Throughout my career I have come across people time and time again who are unhappy about one or more aspects of their lives who, when I ask them what they are doing to address those issues, respond with a shrug of the shoulders or the verbal equivalent. It is as if they feel overwhelmed by the situation and therefore adopt a passive approach to it.
I have sometimes felt a bit of a fraud because it has often been the case that my saying: ‘So, what are you going to do about it?’ and helping them to formulate some meaningful answers to that question have been enough to free them up to take some positive steps. The ensuing progress – often very significant progress once they shook off that passivity – would then lead them to tell me how I had worked miracles for them and inspired them. Of course, I may have inspired them to a certain extent, but there were certainly no miracles involved – just a straightforward process of being proactive, of making happen the things that needed to happen.
A key part of what leads to that passivity is that, when people are feeling low, under pressure or otherwise feeling at well below their best, they can feel anxious and unconfident – as if taking the risk of any further pressure leads them to settle for their current unhappy situation (better to be unhappy but coping than to risk trying to improve things and end up not able to cope).
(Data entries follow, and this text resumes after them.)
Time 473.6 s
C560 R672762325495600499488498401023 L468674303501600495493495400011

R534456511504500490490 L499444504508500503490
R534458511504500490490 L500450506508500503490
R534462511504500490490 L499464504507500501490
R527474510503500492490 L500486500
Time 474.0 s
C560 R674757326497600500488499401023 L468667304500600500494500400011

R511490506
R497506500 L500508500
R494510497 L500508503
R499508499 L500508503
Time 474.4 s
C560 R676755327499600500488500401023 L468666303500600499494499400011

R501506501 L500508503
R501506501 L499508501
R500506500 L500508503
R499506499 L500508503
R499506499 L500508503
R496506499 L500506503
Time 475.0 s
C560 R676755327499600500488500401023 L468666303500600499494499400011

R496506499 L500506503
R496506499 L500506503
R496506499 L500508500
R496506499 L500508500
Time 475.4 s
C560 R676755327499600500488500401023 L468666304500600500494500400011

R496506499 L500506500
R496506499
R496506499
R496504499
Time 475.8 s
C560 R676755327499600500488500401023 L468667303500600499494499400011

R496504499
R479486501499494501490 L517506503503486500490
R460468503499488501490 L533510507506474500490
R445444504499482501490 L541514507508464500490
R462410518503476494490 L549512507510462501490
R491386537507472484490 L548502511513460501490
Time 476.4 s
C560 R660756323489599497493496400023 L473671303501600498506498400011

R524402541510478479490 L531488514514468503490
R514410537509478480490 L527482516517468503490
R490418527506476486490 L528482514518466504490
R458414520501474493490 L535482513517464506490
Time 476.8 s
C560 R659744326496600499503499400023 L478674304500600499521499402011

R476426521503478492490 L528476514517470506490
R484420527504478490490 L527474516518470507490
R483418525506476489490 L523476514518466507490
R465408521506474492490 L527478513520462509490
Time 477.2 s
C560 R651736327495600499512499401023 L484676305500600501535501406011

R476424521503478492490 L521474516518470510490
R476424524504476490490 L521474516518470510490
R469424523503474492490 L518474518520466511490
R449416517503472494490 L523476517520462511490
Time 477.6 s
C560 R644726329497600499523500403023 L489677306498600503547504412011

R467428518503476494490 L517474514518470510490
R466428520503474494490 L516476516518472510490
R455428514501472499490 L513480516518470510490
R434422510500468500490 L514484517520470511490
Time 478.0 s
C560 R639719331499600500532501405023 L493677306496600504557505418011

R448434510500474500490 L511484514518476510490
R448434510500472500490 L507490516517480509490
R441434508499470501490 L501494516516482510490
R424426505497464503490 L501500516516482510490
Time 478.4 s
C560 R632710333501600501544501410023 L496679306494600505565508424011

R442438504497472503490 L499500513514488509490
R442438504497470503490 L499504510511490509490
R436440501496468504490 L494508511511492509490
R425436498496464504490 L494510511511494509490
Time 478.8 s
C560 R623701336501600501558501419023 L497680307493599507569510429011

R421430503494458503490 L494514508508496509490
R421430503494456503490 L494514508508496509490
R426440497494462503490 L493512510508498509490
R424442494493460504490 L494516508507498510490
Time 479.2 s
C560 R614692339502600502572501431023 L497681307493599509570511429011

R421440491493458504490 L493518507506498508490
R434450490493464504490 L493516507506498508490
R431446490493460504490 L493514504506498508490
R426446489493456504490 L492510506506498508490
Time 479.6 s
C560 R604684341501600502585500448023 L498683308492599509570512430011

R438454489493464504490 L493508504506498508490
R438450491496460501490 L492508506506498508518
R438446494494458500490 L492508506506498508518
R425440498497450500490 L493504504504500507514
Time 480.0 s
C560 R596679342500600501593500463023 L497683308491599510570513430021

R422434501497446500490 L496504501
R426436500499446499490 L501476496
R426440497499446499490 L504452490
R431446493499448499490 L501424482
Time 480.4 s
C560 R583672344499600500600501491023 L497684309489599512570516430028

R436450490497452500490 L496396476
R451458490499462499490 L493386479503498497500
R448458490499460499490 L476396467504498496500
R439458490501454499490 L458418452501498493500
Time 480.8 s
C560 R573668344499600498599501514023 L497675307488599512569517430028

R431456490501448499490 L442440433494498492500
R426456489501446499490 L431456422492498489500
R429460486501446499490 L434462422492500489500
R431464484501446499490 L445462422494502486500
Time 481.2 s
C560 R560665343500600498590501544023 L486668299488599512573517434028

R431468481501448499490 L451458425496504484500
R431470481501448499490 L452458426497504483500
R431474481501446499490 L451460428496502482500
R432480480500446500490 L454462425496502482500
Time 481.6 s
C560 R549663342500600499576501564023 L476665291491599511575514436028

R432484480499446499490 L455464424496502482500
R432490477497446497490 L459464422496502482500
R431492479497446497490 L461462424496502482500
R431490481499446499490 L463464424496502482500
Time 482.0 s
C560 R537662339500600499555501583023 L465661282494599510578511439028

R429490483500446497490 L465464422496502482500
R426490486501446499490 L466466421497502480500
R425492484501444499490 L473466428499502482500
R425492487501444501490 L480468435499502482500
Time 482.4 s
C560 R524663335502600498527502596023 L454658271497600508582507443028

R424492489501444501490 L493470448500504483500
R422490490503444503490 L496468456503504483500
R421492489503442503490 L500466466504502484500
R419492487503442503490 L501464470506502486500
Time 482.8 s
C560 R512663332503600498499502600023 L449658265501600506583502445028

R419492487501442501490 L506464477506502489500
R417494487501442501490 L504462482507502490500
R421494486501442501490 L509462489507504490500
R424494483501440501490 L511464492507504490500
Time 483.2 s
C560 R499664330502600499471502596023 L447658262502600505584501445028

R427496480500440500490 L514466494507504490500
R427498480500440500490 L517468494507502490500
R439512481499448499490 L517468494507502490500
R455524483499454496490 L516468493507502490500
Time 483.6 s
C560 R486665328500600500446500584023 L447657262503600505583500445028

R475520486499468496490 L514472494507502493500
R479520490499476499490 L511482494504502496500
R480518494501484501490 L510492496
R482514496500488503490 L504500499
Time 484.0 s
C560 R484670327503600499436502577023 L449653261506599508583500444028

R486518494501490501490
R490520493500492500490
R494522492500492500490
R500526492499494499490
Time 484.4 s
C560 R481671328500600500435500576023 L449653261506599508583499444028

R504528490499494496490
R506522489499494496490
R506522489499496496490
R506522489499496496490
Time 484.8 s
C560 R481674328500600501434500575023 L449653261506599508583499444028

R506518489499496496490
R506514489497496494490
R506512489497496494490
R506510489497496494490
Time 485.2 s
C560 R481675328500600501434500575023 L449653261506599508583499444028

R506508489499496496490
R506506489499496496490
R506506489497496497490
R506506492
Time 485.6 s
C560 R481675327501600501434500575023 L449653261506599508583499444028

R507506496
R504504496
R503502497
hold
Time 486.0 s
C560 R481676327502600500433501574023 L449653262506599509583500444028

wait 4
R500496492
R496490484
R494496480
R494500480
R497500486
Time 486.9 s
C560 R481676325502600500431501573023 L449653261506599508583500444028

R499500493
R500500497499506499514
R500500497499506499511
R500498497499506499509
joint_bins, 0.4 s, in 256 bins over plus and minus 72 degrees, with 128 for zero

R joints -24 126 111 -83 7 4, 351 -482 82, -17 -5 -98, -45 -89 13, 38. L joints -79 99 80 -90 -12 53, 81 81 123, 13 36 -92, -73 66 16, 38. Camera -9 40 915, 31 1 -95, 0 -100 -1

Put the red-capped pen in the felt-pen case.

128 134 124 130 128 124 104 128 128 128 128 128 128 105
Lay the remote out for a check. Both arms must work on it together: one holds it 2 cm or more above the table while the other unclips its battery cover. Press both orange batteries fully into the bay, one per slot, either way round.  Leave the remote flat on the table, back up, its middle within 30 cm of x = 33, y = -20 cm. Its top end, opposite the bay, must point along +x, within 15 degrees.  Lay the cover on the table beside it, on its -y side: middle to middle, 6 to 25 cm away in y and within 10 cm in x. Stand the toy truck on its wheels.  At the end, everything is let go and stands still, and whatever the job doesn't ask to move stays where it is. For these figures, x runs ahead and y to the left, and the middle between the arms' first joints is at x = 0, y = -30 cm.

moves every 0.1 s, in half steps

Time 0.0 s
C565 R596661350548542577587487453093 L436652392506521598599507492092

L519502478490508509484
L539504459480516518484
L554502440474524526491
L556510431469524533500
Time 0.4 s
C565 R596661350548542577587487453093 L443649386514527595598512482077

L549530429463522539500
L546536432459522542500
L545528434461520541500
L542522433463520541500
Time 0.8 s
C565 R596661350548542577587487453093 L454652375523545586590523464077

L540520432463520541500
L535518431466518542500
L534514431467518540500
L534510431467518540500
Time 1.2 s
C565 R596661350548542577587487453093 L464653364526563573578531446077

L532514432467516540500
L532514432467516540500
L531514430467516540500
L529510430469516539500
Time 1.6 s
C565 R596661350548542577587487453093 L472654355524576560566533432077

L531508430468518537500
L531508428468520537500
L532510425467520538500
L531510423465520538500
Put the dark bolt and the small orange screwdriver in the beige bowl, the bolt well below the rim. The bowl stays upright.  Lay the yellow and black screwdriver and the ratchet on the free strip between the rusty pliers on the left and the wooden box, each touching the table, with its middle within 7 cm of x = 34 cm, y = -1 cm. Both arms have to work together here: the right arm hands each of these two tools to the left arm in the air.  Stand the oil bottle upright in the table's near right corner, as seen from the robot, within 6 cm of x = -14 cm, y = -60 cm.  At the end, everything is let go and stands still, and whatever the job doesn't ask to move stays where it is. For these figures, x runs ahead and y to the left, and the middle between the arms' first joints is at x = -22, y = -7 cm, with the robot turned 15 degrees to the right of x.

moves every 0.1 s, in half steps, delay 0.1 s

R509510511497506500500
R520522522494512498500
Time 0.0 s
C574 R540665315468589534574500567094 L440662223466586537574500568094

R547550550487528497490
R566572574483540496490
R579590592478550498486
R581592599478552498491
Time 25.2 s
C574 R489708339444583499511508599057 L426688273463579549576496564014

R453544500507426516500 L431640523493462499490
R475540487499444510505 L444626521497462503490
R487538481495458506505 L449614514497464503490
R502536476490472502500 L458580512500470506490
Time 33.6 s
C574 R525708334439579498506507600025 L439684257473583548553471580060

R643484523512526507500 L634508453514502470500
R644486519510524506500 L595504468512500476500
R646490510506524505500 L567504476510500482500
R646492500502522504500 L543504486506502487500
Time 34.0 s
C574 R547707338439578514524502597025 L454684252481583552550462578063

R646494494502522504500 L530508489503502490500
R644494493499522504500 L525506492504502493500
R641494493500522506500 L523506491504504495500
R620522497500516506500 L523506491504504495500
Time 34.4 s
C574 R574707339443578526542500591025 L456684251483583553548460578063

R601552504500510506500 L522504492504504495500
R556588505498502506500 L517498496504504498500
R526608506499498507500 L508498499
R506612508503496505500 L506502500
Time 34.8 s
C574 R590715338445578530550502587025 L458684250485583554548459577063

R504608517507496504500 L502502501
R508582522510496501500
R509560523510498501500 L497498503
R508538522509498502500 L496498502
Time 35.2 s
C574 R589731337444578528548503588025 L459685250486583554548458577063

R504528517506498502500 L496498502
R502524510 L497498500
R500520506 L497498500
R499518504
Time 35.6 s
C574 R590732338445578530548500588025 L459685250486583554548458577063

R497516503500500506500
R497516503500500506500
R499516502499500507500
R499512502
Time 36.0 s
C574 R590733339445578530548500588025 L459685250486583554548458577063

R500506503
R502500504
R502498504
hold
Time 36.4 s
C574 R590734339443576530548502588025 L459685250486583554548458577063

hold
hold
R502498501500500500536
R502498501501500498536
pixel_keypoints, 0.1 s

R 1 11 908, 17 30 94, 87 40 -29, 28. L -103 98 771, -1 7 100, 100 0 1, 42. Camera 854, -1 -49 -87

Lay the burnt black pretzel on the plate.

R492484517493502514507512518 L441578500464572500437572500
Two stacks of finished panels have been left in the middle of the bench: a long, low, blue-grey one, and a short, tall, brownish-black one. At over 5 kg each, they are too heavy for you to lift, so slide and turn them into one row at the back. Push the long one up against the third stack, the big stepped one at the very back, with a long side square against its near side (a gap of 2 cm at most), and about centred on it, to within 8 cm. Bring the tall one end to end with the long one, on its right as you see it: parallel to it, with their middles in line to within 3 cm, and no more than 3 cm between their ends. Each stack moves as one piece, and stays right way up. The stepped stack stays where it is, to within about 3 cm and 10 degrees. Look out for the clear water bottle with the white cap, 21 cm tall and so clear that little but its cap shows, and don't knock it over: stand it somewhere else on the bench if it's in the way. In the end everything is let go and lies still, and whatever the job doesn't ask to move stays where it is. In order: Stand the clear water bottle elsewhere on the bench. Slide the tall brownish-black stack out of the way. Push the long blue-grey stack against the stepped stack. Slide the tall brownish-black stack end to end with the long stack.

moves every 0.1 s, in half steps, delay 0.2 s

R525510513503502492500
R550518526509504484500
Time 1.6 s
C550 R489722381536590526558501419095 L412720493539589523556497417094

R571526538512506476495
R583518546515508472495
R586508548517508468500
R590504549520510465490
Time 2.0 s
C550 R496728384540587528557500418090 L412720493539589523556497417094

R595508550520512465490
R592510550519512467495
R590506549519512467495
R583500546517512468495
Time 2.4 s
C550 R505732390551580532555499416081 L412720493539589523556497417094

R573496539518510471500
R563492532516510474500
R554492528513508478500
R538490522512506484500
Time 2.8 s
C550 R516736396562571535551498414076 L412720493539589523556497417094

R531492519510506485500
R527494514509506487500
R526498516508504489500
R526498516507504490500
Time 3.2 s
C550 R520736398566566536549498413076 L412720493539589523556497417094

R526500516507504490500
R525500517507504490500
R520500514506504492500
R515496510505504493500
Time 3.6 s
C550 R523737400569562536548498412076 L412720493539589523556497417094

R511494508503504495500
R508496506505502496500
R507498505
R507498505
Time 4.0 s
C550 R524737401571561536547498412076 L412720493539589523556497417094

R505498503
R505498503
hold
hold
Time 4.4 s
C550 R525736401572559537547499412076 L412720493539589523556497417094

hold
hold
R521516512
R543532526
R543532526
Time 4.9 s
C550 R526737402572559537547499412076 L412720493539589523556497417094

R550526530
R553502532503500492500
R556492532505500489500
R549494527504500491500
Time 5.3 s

Another factor can be that, when we are under pressure, and especially if we are feeling anxious, it can be difficult to think clearly; we can easily get muddled and feel unsure of ourselves. This can lead to a vicious circle in which anxiety leads to a lack of clear thinking and then struggling to think clearly can make us feel more anxious – and round and round it goes.
But, life does not have to be like this. We can break out of this circle by asking ourselves: So, what are we going to do about it? As I have found myself saying time and time again throughout my career, there are no situations where we have complete control and none where we have no control – there is always something we can do to affect the circumstances we find ourselves in.
First of all, we need to make it clear: What exactly is it that is causing us to feel unhappy? This may seem like an obvious thing to say, but in reality it is very commonly the case that we are not sure what it is that ails us, especially if it is a combination of factors working in tandem.
It can then be helpful to think in terms of three levels of reaction to each of these problems:
- Solving the problem Is there any way we can solve the problem, whether in the short, middle or long term, with or without support? Is there anyone who can help us with this or support us through the process?
- Alleviating the problem If we can’t solve the problem and thereby remove it altogether, what can we do to minimise it, reduce its impact and/or steer clear of it as much as possible? Some problems cannot be solved but they can be effectively managed.
- Accommodating to the problem If you cannot solve the problem, and how far you can alleviate it is fairly limited, what can you do to try to stop the problem from, in effect, ruining your happiness? How can you be reasonably happy despite the problem?
But, remember that we can’t do any of this if we are not clear what the problem(s) are, so get thinking carefully about what exactly the source of the malaise is.